Memandang sedih, bahasa tubuh sang adik yang menandakan betapa takutnya sosok rapuh itu pada dirinya. Neji memperlambat langkahnya sambil tetap mengukir senyum di bibirnya.

"Apa Hi-chan takut pada Nii-san?"

Semakin dekat Neji, semakin lembut suaranya, justru membuat Hinata semakin meringkuk ketakutan. Terlebih kini Neji mampu menggapai kedua lengan mungil.

"Tolong Neji-nii, jangan sakiti aku dan bayiku lagi..." Bayang-bayang Neji yang menyiksanya saat ia tersekap di istana Kamakura Bafuku, masih terngiang di kepala kelam Uzumaki Hinata.

Tertawa miris, Neji yang kini berlutut disamping Hinata yang meringkuk ketakutan di sudut ruangan, memandangi telapak tangannya. 'Bagaimana bisa kedua tanganku yang dulu selalu aku pergunakan untuk melindungimu, malah tangan ini yang dengan kejinya menyiksamu kala itu.'

"Hi-chan takut pada Nii-san?" Selembut apapun Neji bertanya, Hinata tak mampu membuang rasa takutnya pada sosok sang kakak yang dulu begitu ia kagumi. Hingga sebuah pelukan hangat kini merengkuhnya. Mutiara lavender Hinata membulat kala mendapatkan kembali perlakuan lembut dari sang kakak. "Sekarang Hi-chan, percaya pada Nii-san?"

Mendapatkan kembali kehangatan yang ia rindukan dari kakak tercintanya, Hinata mengangguk pelan dalam pelukan sang kakak.

"Mulai hari ini, Nii-san yang akan melindungimu dan anakmu..."

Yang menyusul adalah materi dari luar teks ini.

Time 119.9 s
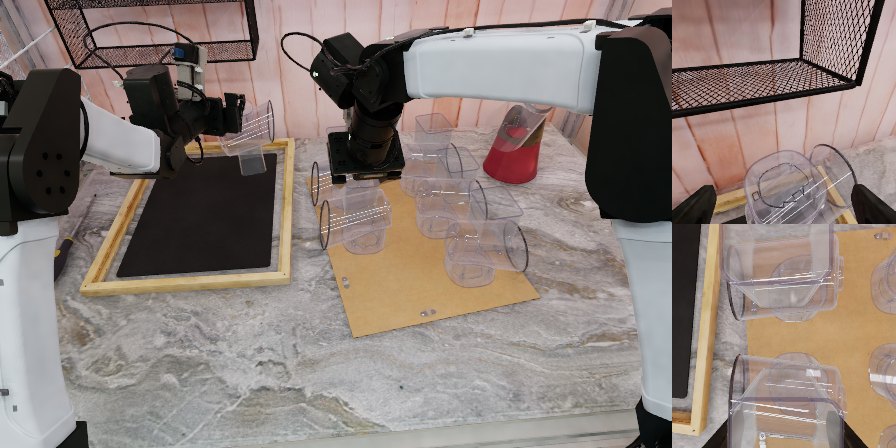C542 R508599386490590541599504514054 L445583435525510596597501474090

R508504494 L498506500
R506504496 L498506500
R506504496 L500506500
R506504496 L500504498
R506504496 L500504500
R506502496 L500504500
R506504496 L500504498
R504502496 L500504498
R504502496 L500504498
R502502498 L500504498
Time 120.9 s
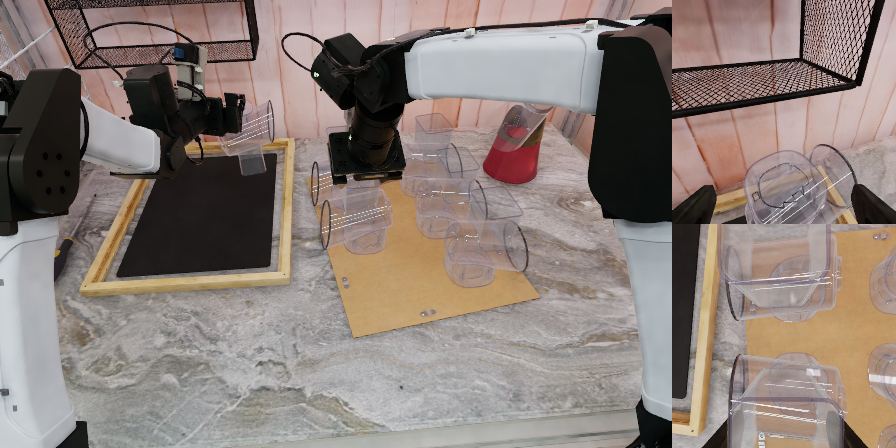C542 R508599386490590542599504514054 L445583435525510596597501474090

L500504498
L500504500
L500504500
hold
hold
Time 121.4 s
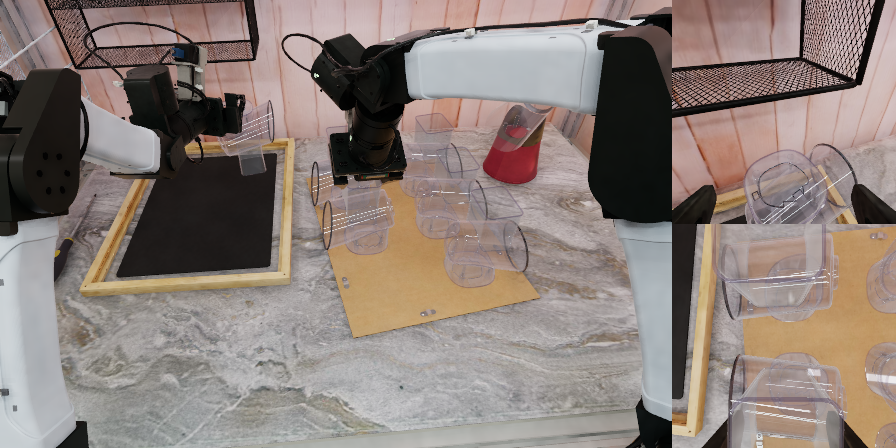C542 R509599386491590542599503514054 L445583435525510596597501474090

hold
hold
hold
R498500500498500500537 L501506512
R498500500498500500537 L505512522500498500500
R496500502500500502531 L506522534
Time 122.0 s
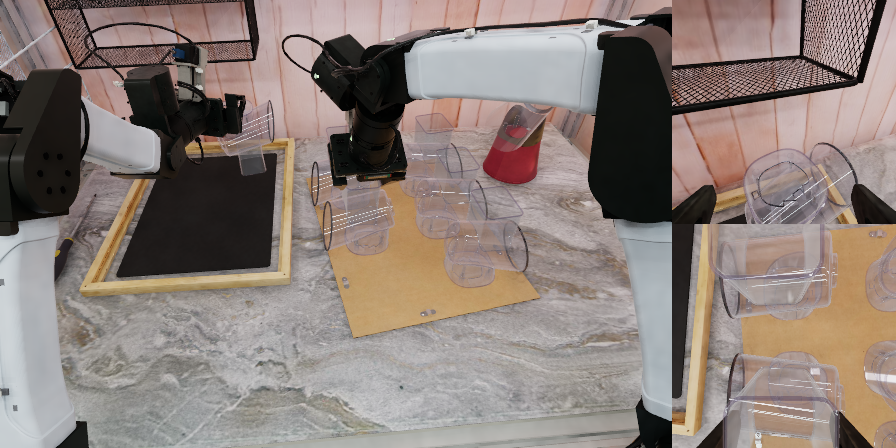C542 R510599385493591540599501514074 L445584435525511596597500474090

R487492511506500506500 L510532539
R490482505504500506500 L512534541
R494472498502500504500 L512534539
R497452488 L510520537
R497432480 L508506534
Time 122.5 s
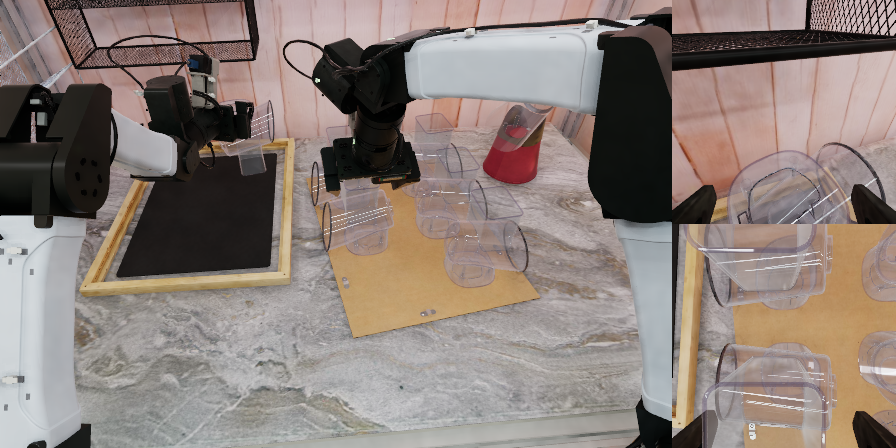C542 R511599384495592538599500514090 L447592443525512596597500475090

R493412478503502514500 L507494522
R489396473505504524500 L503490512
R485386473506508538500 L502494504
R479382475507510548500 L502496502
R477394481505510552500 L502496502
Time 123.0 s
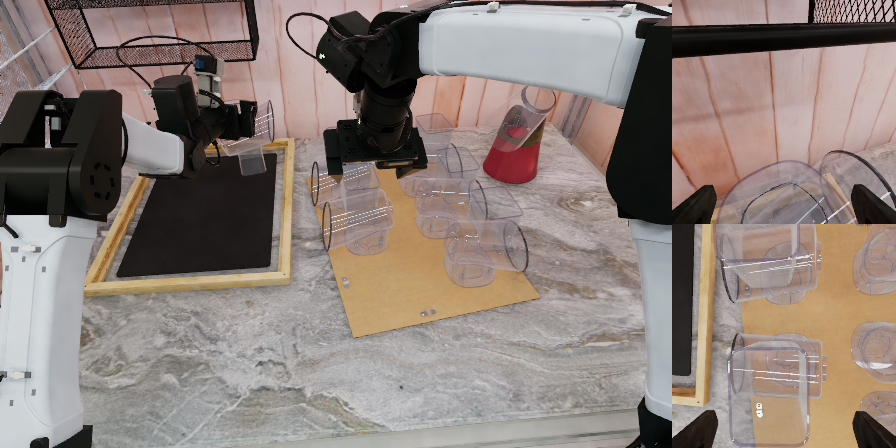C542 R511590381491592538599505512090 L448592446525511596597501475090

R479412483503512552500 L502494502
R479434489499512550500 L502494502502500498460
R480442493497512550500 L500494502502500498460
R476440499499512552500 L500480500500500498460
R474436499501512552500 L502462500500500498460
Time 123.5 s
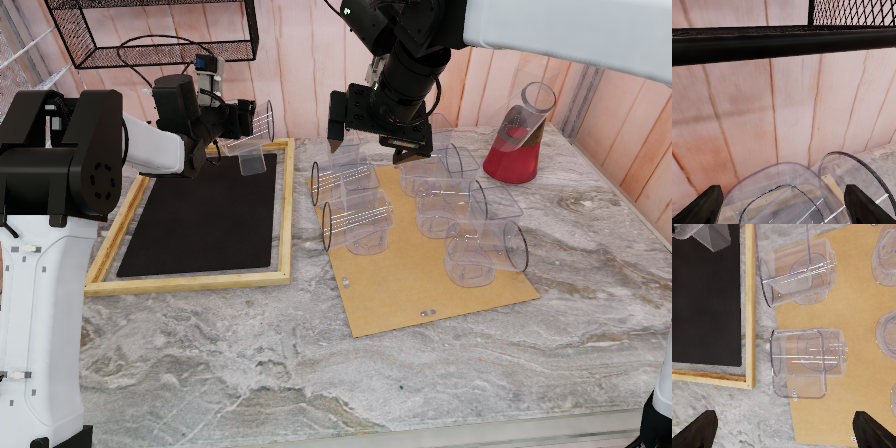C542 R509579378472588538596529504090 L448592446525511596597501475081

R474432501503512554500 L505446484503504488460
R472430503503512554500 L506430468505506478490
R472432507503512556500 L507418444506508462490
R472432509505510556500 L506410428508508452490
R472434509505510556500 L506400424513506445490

"Naruto-kun?" Hinata mendongak, mengadu mutiara lavendernya dengan iris yang serupa dengan miliknya. Ia masih terus mempertanyakan keberadaan sang suami tercinta.

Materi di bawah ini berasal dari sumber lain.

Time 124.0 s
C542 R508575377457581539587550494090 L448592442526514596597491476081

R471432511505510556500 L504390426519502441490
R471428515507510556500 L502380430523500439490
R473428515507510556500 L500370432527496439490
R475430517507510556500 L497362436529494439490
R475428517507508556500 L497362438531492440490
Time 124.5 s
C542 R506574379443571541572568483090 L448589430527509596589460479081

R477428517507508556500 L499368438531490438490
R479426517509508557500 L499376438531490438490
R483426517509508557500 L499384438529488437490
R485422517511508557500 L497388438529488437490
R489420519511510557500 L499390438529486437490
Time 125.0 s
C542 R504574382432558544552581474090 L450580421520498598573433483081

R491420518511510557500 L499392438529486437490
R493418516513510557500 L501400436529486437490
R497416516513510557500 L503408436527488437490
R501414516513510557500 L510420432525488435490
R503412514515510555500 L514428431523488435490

"Akan Nii-san jelaskan nanti...., sekarang yang lebih penting adalah membawamu keluar dari Istana sialan ini." Merengkuh tubuh lemah sang adik. Neji membawa Hinata ke dalam gendongannya. Diikuti dengan Tenten, mereka bergegas meninggalkan istana itu sebelum prosesi penobatan Toneri berlangsung.

'Dasar Naruto no Baka, kau hanya mementingkan keamanan adikku tanpa peduli akan kebahagiaannya. Kebahagiaan Hinata adalah dirimu. Apa kau pikir dengan menukarkan kebebasanmu Hinata akan bahagia. Tidak, aku tak akan membiarkanmu mendekam nyaman dalam penjara bawah tanah, dan melupakan janjimu untuk melindungi adikku dengan taruhan nyawamu, khe, seenaknya kau melimpahkan tanggung jawab mu padaku, khe, tak semudah itu.'

...

"Kau jaga Hinata, Tenten, jangan sampai dia keluar dari kereta, aku lupa mengambil mantel, di dalam."

Tenten mengangguk, menyanggupi amanat yang Neji titipkan padanya, namun baru saja menoleh kedalam kereta kencana kayu itu, wanita hamil yang tadi duduk menurut di dalamnya, kini sudah raib. "Hinata, pergi kemana dia?"

...

Kyoto, tak lagi menampakkan geliatnya sebagai ibu kota peradaban tertinggi di belahan bumi tertimur ini. Suasana porak poranda yang menjadi warisan sisa penyerangan beberapa waktu lalu terlihat di sepanjang jalan yang ia lalui dengan kaki mungilnya yang tertatih melangkah.

Namun sorot mutiara lavendernya teralih pada manusia yang mulai berjejer rapi di sepanjang tepian jalan. Hinata berjalan tertatih, bergabung dengan barisan manusia yang berjejer rapi tersebut.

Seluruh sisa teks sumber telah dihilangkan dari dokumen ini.